Labour could win an election “at any point it wants to”, Tony Blair has said, as he mounted a passionate defence of his record in government and urged his party to return to the centre ground.
The former prime minister was speaking days before the 20-year anniversary of New Labour’s 1997 landslide election victory that delivered the party a majority of 179.
It comes as opinion polls forecast a huge Conservative win in the general election on 8 June. While the gap is closing, the Tories currently have a lead of between 15 and 20 points.
Mr Blair warned Labour must not return to the point in 1983 “where people spoke about the Labour Party…as if the gods had decreed that, unfortunately, there can now only be Tory governments”.
“One of the remarks that really made an impact on me in the 1980s was when Michael Heseltine was asked whether Labour would win again”, the former prime minister told The Observer.
“And he said: ‘Labour will win when it wants to.’ And I thought at the time that was a very profound remark because the Labour party can win at any point in time it wants to get back to winning ways.

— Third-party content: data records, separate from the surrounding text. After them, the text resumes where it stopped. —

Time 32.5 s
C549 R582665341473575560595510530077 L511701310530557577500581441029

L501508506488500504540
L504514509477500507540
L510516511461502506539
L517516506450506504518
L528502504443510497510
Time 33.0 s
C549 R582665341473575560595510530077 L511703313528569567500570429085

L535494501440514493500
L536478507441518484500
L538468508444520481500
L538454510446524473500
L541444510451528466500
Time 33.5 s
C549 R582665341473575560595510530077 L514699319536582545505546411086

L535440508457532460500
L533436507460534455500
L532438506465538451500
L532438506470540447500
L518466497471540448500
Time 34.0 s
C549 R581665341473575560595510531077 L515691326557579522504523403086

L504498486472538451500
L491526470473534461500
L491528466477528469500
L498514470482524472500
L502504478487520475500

It’s just got to make a decision that it’s going to do it.
“It’s certainly true we don’t have a God-given right to carry on as a competing party of government. But there’s no reason why Labour can’t become the repository of that new coalition of progressive forces that is available to us in today’s society and which is basically the same progressive coalition that brought us to power in 1997.
In an apparent reference to Jeremy Corbyn, Mr Blair said forcing people to choose between a “hard left Labour Party” and a “hard Brexit Tory party” would leave many voters “homeless”.

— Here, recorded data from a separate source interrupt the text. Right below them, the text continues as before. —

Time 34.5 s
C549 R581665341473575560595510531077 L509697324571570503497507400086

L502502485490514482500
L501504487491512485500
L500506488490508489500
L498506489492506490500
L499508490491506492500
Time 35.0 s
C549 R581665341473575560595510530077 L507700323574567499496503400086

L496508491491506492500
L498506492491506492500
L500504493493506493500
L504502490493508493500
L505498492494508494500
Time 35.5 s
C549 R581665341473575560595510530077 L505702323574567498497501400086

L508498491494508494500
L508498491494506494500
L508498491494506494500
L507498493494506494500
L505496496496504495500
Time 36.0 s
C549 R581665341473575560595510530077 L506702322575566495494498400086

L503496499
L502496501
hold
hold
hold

“For progressive politics to win, it’s got to be constantly modernising the application of its traditional values”, he said. “In a world that’s defined by accelerating change, the progressives have got to be the leaders of that change. The New Labour attitude, the New Labour mindset is not just as relevant today, it’s even more relevant today.”
He highlighted the rise of centrist Emmanuel Macron, who polls suggest will be elected as the next French president in the 7 May run-off, as an inspiration for Labour.
“The broad lesson is the centre ground is still strong and if you provide people with a progressive centre-ground alternative they’ll vote for it,” he said.
Mr Blair insisted he was “proud” of his record in government and listed a number of Labour’s achievements during his time in office. He bemoaned the “tragedy” of people within the party criticising its record rather than highlighting its successes.